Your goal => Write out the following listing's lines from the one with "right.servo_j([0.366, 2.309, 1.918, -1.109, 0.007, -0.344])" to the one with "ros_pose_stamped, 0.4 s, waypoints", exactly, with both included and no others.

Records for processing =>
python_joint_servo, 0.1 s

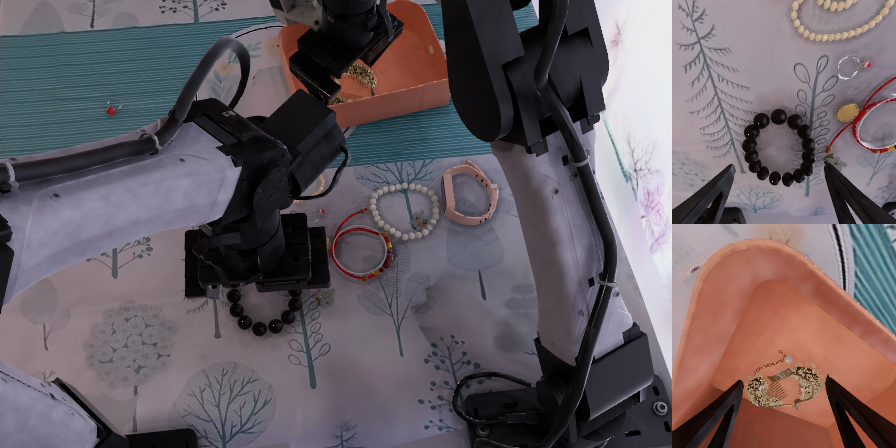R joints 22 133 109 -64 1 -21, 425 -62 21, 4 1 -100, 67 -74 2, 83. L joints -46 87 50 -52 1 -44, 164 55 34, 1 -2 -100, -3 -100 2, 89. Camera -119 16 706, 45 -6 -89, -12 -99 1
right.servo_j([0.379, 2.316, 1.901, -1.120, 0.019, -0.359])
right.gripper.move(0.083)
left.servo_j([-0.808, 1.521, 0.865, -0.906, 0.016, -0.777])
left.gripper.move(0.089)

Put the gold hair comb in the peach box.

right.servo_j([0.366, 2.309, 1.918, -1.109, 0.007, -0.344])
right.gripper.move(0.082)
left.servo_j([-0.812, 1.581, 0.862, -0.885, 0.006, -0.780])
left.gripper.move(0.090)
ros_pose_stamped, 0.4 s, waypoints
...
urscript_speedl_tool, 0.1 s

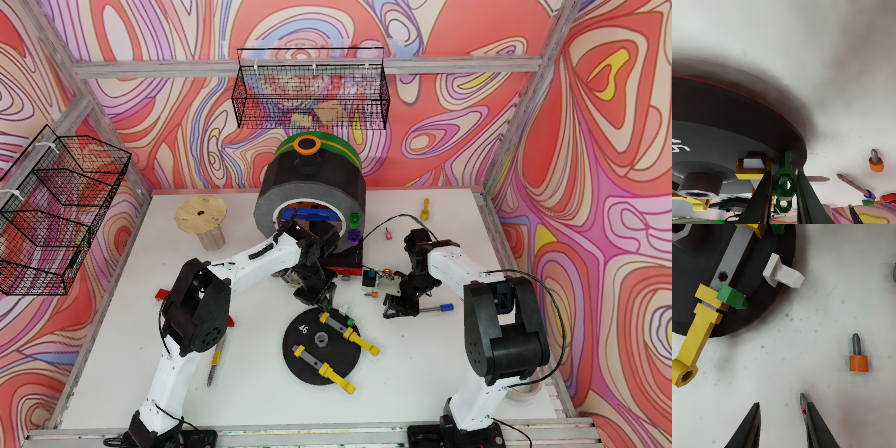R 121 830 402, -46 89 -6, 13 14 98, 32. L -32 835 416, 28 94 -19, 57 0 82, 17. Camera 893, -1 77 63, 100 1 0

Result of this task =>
right.servo_j([0.366, 2.309, 1.918, -1.109, 0.007, -0.344])
right.gripper.move(0.082)
left.servo_j([-0.812, 1.581, 0.862, -0.885, 0.006, -0.780])
left.gripper.move(0.090)
ros_pose_stamped, 0.4 s, waypoints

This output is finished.